Abstract

Truncation artifacts in CT occur if the object to be imaged extends past the scanner field of view (SFOV). These artifacts impede diagnosis and could possibly introduce errors in dose plans for radiation therapy. Several approaches exist for correcting truncation artifacts, but existing correction algorithms do not accurately recover the skin line (or support) of the patient, which is important in some dose planning methods. The purpose of this paper was to develop an iterative algorithm that recovers the support of the object. The authors assume that the truncated portion of the image is made up of soft tissue of uniform CT number and attempt to find a shape consistent with the measured data. Each known measurement in the sinogram is interpreted as an estimate of missing mass along a line. An initial estimate of the object support is generated by thresholding a reconstruction made using a previous truncation artifact correction algorithm (e.g., water cylinder extrapolation). This object support is iteratively deformed to reduce the inconsistency with the measured data. The missing data are estimated using this object support to complete the dataset. The method was tested on simulated and experimentally truncated CT data.
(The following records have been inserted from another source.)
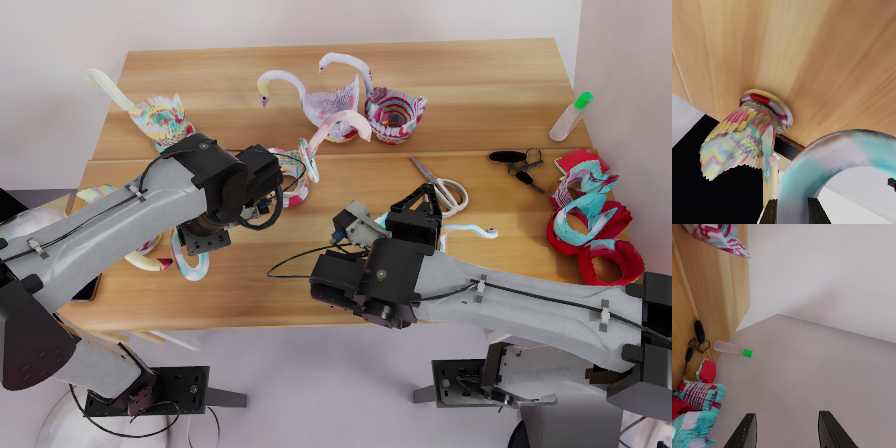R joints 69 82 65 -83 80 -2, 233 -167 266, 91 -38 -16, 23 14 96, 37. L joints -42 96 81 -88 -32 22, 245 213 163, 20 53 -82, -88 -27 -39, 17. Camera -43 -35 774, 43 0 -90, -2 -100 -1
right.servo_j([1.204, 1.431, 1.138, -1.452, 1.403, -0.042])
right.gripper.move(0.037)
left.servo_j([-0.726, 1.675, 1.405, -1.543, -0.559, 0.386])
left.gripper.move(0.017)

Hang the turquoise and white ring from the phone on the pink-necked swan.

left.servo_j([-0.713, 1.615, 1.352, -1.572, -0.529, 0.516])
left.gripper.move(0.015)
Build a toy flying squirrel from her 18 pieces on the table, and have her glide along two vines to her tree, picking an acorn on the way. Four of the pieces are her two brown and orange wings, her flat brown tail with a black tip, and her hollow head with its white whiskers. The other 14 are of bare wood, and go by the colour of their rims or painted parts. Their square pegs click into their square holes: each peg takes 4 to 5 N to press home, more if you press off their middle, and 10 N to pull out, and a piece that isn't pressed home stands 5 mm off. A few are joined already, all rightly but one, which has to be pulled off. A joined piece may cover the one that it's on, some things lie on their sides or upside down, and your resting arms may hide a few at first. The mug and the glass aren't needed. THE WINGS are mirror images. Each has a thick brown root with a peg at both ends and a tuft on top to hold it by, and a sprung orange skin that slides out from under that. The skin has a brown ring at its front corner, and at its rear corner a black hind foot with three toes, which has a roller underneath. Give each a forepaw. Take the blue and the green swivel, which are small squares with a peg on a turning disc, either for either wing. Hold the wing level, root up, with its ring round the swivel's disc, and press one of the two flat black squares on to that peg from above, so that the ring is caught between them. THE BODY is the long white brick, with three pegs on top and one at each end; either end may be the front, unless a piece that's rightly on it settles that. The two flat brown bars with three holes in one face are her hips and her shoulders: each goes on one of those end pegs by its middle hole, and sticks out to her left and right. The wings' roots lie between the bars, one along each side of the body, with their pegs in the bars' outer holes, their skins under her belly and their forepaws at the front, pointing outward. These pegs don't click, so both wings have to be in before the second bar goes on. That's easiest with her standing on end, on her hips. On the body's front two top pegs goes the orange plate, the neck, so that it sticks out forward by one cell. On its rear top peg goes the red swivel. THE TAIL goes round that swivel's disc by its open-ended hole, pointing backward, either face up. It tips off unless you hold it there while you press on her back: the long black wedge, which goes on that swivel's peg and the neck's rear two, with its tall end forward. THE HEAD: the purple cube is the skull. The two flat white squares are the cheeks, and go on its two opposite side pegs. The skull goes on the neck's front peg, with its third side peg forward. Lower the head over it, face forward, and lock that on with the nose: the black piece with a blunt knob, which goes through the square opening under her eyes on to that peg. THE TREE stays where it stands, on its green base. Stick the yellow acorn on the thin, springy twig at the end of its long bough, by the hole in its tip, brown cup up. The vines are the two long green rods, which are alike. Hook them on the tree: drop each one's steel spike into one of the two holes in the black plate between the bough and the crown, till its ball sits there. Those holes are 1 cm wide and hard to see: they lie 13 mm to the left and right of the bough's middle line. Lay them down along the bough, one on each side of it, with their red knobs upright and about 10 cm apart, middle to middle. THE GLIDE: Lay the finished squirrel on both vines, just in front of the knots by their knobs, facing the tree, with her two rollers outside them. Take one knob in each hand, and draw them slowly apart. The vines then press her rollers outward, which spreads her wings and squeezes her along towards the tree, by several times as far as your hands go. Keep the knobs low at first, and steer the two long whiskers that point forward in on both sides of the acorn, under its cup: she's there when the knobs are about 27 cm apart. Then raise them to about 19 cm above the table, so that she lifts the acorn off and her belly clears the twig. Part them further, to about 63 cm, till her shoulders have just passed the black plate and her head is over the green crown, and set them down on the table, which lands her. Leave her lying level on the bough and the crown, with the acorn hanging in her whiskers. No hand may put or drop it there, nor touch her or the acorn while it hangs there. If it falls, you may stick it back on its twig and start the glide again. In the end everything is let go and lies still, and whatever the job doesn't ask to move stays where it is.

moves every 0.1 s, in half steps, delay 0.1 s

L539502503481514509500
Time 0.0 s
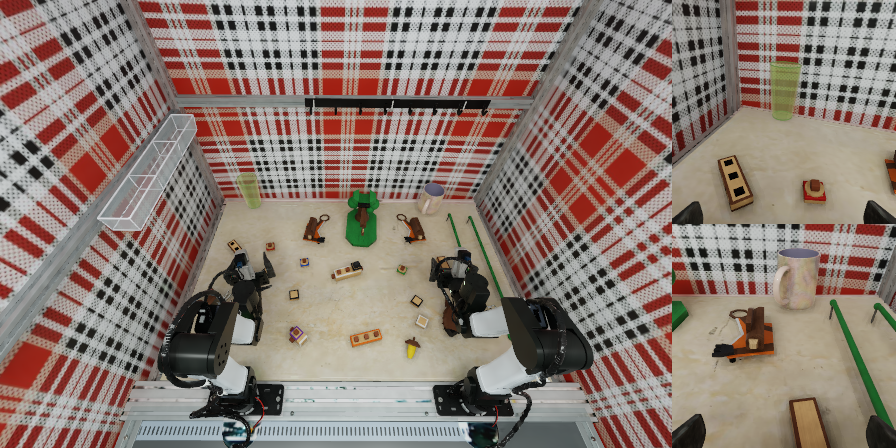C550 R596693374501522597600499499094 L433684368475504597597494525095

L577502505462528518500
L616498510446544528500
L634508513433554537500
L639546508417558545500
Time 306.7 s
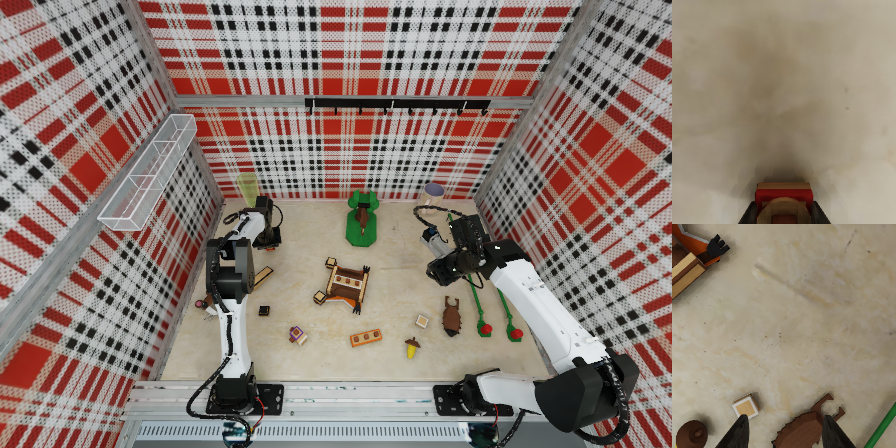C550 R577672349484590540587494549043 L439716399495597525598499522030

The proposed algorithm produces a better defined skin line than water cylinder extrapolation. On the experimental data, the RMS error of the skin line is reduced by about 60%. For moderately truncated images, some soft tissue contrast is retained near the SFOV. As the extent of truncation increases, the soft tissue contrast outside the SFOV becomes unusable although the skin line remains clearly defined, and in reformatted images it varies smoothly from slice to slice as expected. The support recovery algorithm provides a more accurate estimate of the patient outline than thresholded, basic water cylinder extrapolation, and may be preferred in some radiation therapy applications.